‘We are encouraging all the players to work on their skills’

It is not just Racing 92 who possess the talents to unlock opposition defences. Not if you are talking to Stephen Larkham at any rate.

‘We are encouraging all the players to work on their skills’

It is not just Racing 92 who possess the talents to unlock opposition defences. Not if you are talking to Stephen Larkham at any rate.

Munster’s senior coach looks around a squad boosted by the return of a dozen Ireland internationals for this evening’s Heineken Champions Cup Pool 4 clash with the galacticos and sees a group of players with skills offering him a variety of ways to attack the Top14 side at Thomond Park.

This is an area, of course, where Munster have been found wanting when it mattered most, not least against the same opponents in the 2018 semi-final in Bordeaux, where a 27-22 scoreline flattered van Graan’s side following an awful start that saw the Parisians run in three early tries.

It will need a much more dialled-in Munster performance than that for the home side to stay unbeaten in the pool heading into home and away games against defending champions Saracens next month.

Larkham saw a Munster side strengthened by many of those World Cup returnees claim a bonus-point victory at Ospreys last Saturday to get the campaign off to the necessary strong start in this so-called group of death and he knows they can give him plenty to work with as he bids to take them to the next level.

“I am just looking at Niall Scannell here,” Larkham said on Tuesday at Munster’s High Performance Centre when asked about the Irish Test contingent. “He is one of the most skilful hookers I have ever seen. And his work rate is second to none. Just as a little example.

“It’s refreshing to get those guys back but the guys that we had here previously have picked things up really quickly.

"The internationals coming back in obviously have that ability to pick things up but they’ve got a skill set that is well advanced as well.

"As an attacking coach, it gives you a number of different options, a number of different areas where you can attack because you have got skills all across the park.”

He also sees high standards being set by the players he has worked with since his arrival from Australia and there was no better example to cite than the long, left to right pass executed by loose head prop and European debutant Jeremy Loughman to Chris Farrell that contributed to Andrew Conway’s try last Saturday.

“Jeremy is unique because he had the skill set before he got here,” Larkham said of Loughman. “He is someone who will work on his skills.

We are encouraging all of the players to work on their skills.
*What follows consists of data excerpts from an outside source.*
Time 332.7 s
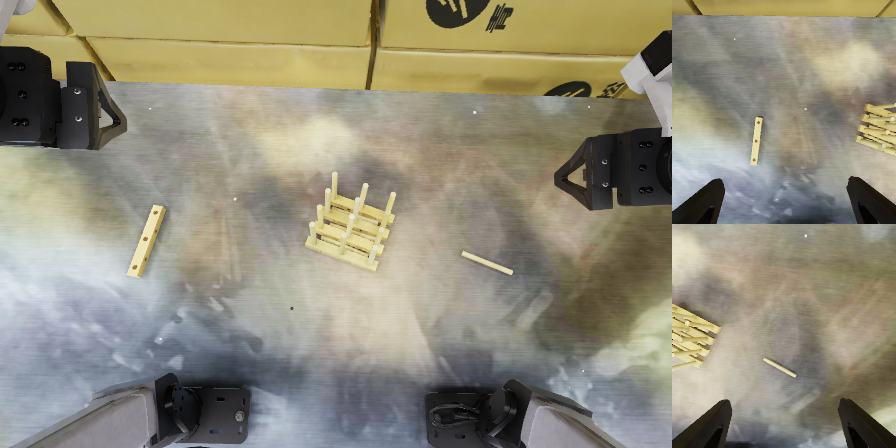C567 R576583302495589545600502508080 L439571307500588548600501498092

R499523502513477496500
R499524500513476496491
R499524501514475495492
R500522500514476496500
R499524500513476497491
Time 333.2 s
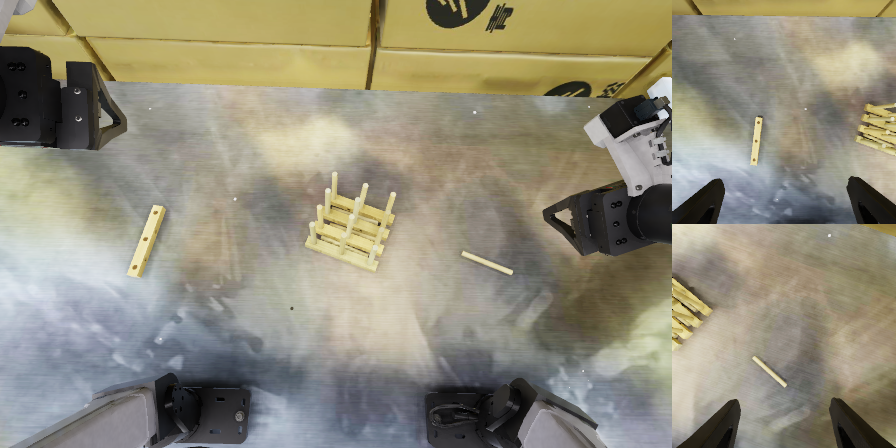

Do we need them all to throw a 20-metre pass out in front of a 13 running onto it? Not necessarily, but he just had that skillset. He is an extremely talented player.

Loughman gets another chance to shine following that try-scoring, man of the match performance at Liberty Stadium, retaining the number one jersey in the absence of the injured Dave Kilcoyne ahead of the more senior James Cronin.

Today’s weather forecast suggests a Thomond Park crowd (heading for a sell-out, with more than 24,000 tickets already sold) is more likely to see a score in the style of Cronin’s touchdown from a driving lineout maul and Loughman’s round-the-corner opener, than the heads-up, play what’s in front of you, efforts Larkham is aiming for.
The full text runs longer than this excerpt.